When You Believe Everything In Tech Is New And Nothing Repeats Itself

I get regular waves of commenters and tweeters who like to point out the API patterns I’m covering in the API space, have all been done before. We tried discovery docs before they are called WSDL! That API discovery thing is called UDDI! RPC is nothing new! That isn’t new. We tried that before, and it didn’t work. I rarely ever engage with these folks, as this behavior is one pattern in behavior I actually do believe we SHOULDN’t be repeating and showcasing.

I’m fascinated by the reasons someone would feel so strongly they need to respond. That something happened in the past, and because it didn’t work we shouldn’t try again today. That somehow the world of compute isn’t built upon, and remixed upon previous ideas that worked, and many that didn’t work until just the right conditions existed. This kind of behavior is really fascinating for me in the world of APIs where reuse, aggregation, facades, and so many patterns of reworking what already exists is core to the entire concept. Where do folks get such strange believes in the past, and what can and cannot be re-interpreted in the future?

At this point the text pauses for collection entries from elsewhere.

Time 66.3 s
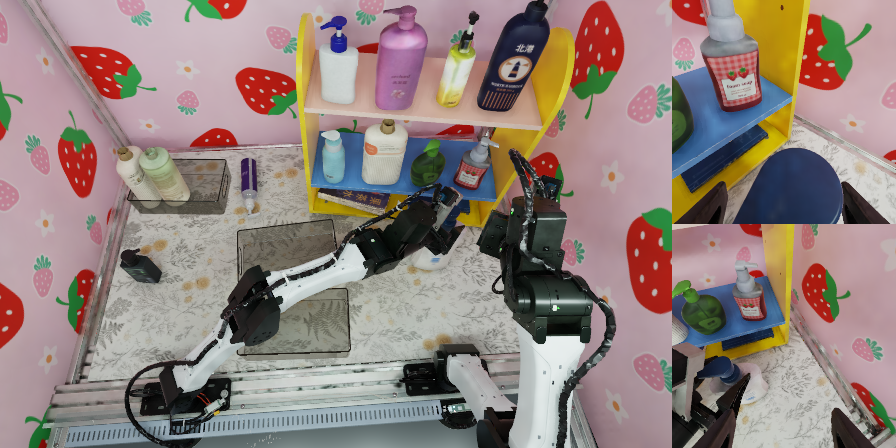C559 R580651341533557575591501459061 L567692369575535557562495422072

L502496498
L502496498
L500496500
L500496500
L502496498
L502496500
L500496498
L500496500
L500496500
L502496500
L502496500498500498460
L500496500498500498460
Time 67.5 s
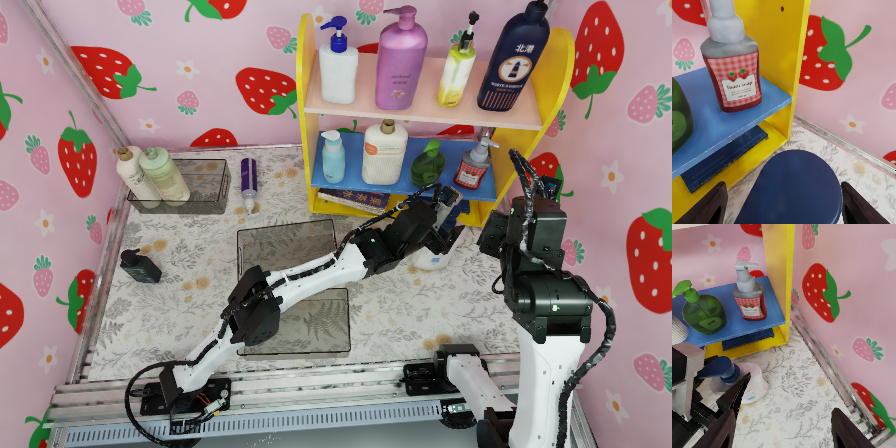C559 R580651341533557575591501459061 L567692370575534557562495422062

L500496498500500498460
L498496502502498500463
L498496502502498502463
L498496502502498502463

Hey you, electric car manufacturers, the electric car was done in early 20th century and it didn’t work! Hey musician, that baseline was originally present in the big band era and didn’t go over well, it won’t work now! Those pants were first tried in the 1950s and were a flop. Someone already wrote a book on Abraham Lincoln, why would you want to write another? Where do people get the idea that something that existed in the past shouldn’t be tried again, when it comes to the world of technology? Not only have the thought, but so many feel so strongly that they have to reach out and tell me what I’m writing about is dumb because it’s already been done?

What is it about web technology that makes people think something can’t be tried again? That conditions aren’t different now? That they need to condemn people? It’s a fascinating phenomena that surrounds Internet technology. It’s one of the reasons it whispers so strongly to young men, who usually do not have a strong understanding of the past, let alone how the future is built on the past. They feel so strongly in their beliefs, and in technology, that they feel compelled to tell people regularly how wrong they are. This behavior manifests itself in strange ways, it feels oddly like bot behavior, meaning that they operate within a certain set of Internet age rules, and do not understand the real world. They work kind of like antibody against anything that it feels questions its reality that everything is new, everything is awesome, and nothing from the past is important or should be used again.